I’m running out of time to post all the recipes I’ve got on my list for St. Patrick’s Day, so I thought I’d better squeeze in this version of Irish soda bread. Last year, I posted my go-to recipe for a traditional Irish bread. Today’s post for Irish soda bread has a texture that is more similar to a dessert bread and is equally good in its own right.
For the past several years, I’ve made both types of Irish bread for home and for work. Besides making a traditional corned beef and cabbage meal at home, my group at work makes it for a special lunch. They were trying to decide whether to have it today or Monday and chose Monday when they found out I was off today. I promised I would show up Monday with the Irish breads!
I’m enjoying all things Irish this week. This past weekend, I made a fabulous chocolate stout cake with a Bailey’s Irish Cream white chocolate frosting. Yesterday I had a corned beef sandwich for lunch at a local restaurant which was absolutely delicious. Last night after a Spartan supper, Roger and I had a piece of Irish soda bread for dessert, slathered with butter.
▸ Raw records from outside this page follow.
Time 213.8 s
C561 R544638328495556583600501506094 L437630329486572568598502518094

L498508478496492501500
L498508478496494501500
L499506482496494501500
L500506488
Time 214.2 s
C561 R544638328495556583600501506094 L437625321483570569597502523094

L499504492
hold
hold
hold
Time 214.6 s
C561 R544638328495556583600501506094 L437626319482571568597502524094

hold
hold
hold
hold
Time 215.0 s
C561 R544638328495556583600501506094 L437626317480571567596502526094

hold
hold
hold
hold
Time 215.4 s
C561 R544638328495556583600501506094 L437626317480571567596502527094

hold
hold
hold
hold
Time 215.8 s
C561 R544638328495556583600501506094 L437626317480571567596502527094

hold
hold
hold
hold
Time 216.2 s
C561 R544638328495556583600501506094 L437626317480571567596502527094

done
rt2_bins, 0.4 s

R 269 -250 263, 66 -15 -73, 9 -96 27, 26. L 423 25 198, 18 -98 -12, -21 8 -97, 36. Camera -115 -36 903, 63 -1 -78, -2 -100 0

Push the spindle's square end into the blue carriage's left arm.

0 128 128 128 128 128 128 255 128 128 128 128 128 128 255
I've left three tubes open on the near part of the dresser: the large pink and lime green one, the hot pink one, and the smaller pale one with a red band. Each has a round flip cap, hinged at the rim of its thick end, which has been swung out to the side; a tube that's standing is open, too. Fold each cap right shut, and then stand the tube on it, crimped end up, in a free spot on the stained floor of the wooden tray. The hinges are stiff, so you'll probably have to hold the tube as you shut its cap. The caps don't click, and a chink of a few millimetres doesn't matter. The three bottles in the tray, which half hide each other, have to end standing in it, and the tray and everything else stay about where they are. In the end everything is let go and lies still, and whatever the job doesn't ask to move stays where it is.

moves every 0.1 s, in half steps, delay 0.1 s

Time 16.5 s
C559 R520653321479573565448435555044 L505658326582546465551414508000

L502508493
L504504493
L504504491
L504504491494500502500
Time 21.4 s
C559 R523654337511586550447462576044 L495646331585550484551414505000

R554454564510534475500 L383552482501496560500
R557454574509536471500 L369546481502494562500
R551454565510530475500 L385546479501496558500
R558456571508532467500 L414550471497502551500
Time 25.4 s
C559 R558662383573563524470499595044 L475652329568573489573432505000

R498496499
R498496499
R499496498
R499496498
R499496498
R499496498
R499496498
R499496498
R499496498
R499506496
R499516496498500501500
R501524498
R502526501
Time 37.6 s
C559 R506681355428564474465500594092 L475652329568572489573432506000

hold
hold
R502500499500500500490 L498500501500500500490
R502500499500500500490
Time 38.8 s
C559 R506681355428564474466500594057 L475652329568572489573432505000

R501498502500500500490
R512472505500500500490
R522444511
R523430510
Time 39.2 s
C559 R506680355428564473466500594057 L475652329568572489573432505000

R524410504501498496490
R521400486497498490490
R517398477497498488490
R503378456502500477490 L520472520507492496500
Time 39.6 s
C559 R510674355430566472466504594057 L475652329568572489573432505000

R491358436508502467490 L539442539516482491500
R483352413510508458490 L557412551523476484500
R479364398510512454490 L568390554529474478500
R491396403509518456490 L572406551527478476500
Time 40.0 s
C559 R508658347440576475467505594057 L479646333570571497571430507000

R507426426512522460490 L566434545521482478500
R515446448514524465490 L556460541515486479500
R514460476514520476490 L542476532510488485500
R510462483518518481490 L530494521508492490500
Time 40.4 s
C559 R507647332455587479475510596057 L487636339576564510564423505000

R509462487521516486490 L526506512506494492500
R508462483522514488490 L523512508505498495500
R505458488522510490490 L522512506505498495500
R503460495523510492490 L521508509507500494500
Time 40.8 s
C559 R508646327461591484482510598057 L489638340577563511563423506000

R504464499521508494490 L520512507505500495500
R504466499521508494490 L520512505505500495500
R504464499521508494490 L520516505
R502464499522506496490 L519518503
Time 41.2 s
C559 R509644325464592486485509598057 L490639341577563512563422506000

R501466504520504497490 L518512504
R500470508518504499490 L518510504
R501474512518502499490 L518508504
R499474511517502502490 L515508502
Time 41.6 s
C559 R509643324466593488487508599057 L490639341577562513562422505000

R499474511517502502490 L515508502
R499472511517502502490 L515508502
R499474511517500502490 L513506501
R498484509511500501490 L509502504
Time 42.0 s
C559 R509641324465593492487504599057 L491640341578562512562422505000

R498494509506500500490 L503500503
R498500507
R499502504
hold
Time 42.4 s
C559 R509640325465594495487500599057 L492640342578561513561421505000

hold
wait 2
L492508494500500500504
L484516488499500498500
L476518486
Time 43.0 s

If I can manage it, I’ve got one more new recipe to try before St. Patrick’s Day that has me drooling. What can I say? It’s been a bad carb week!
One year ago: Tom’s Irish Bread
Irish Soda Bread
- 4 cups flour
- 1 cup white sugar
- 1 tsp. baking soda
- 2 tsp. baking powder
- 1/2 tsp. salt
- 3 eggs
- 1 pint sour cream (16-oz. container)
- 1 cup currants
- 1 tbl. caraway seeds, optional
Preheat oven to 325 degrees F. Grease two 8 1/2 x 4 1/2 inch loaf pans.
Whisk together the flour, sugar, baking soda, baking powder and salt.
Add the eggs, sour cream and currants (also caraway seeds if using) and mix until just combined.
Batter will be thick. Distribute batter evenly between the two pans.